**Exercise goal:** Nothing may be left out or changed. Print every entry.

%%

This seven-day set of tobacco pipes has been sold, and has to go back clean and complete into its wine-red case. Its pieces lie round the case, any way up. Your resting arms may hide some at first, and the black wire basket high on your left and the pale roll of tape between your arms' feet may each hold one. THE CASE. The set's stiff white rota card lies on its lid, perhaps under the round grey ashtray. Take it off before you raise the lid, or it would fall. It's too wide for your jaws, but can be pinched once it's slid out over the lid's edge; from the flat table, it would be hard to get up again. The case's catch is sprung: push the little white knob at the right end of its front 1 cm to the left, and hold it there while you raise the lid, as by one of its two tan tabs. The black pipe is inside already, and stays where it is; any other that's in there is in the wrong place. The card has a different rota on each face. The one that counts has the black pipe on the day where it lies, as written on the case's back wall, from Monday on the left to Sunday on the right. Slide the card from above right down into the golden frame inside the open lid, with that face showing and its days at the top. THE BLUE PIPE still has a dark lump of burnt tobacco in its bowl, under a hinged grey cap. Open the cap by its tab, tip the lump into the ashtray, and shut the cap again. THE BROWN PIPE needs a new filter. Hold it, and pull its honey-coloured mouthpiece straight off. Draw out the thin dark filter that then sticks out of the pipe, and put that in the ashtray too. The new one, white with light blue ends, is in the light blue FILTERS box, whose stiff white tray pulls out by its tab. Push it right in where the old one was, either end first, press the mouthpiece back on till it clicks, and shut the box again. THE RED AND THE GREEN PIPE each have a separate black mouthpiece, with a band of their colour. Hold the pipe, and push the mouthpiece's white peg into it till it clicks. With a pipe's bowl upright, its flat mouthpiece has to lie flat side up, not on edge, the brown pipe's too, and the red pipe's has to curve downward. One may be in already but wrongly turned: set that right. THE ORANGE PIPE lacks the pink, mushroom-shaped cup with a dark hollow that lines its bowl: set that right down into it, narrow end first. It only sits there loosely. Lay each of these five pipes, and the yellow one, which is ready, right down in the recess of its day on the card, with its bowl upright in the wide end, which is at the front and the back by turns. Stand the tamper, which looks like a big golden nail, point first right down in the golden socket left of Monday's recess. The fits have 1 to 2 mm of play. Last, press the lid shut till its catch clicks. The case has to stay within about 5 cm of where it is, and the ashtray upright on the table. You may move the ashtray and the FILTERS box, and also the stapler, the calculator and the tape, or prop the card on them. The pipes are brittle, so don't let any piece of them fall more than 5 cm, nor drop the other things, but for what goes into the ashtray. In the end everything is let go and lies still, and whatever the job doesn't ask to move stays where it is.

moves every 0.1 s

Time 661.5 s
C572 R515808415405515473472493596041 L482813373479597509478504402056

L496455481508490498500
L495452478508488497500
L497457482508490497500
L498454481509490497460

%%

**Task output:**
This seven-day set of tobacco pipes has been sold, and has to go back clean and complete into its wine-red case. Its pieces lie round the case, any way up. Your resting arms may hide some at first, and the black wire basket high on your left and the pale roll of tape between your arms' feet may each hold one. THE CASE. The set's stiff white rota card lies on its lid, perhaps under the round grey ashtray. Take it off before you raise the lid, or it would fall. It's too wide for your jaws, but can be pinched once it's slid out over the lid's edge; from the flat table, it would be hard to get up again. The case's catch is sprung: push the little white knob at the right end of its front 1 cm to the left, and hold it there while you raise the lid, as by one of its two tan tabs. The black pipe is inside already, and stays where it is; any other that's in there is in the wrong place. The card has a different rota on each face. The one that counts has the black pipe on the day where it lies, as written on the case's back wall, from Monday on the left to Sunday on the right. Slide the card from above right down into the golden frame inside the open lid, with that face showing and its days at the top. THE BLUE PIPE still has a dark lump of burnt tobacco in its bowl, under a hinged grey cap. Open the cap by its tab, tip the lump into the ashtray, and shut the cap again. THE BROWN PIPE needs a new filter. Hold it, and pull its honey-coloured mouthpiece straight off. Draw out the thin dark filter that then sticks out of the pipe, and put that in the ashtray too. The new one, white with light blue ends, is in the light blue FILTERS box, whose stiff white tray pulls out by its tab. Push it right in where the old one was, either end first, press the mouthpiece back on till it clicks, and shut the box again. THE RED AND THE GREEN PIPE each have a separate black mouthpiece, with a band of their colour. Hold the pipe, and push the mouthpiece's white peg into it till it clicks. With a pipe's bowl upright, its flat mouthpiece has to lie flat side up, not on edge, the brown pipe's too, and the red pipe's has to curve downward. One may be in already but wrongly turned: set that right. THE ORANGE PIPE lacks the pink, mushroom-shaped cup with a dark hollow that lines its bowl: set that right down into it, narrow end first. It only sits there loosely. Lay each of these five pipes, and the yellow one, which is ready, right down in the recess of its day on the card, with its bowl upright in the wide end, which is at the front and the back by turns. Stand the tamper, which looks like a big golden nail, point first right down in the golden socket left of Monday's recess. The fits have 1 to 2 mm of play. Last, press the lid shut till its catch clicks. The case has to stay within about 5 cm of where it is, and the ashtray upright on the table. You may move the ashtray and the FILTERS box, and also the stapler, the calculator and the tape, or prop the card on them. The pipes are brittle, so don't let any piece of them fall more than 5 cm, nor drop the other things, but for what goes into the ashtray. In the end everything is let go and lies still, and whatever the job doesn't ask to move stays where it is.

moves every 0.1 s

Time 661.5 s
C572 R515808415405515473472493596041 L482813373479597509478504402056

L496455481508490498500
L495452478508488497500
L497457482508490497500
L498454481509490497460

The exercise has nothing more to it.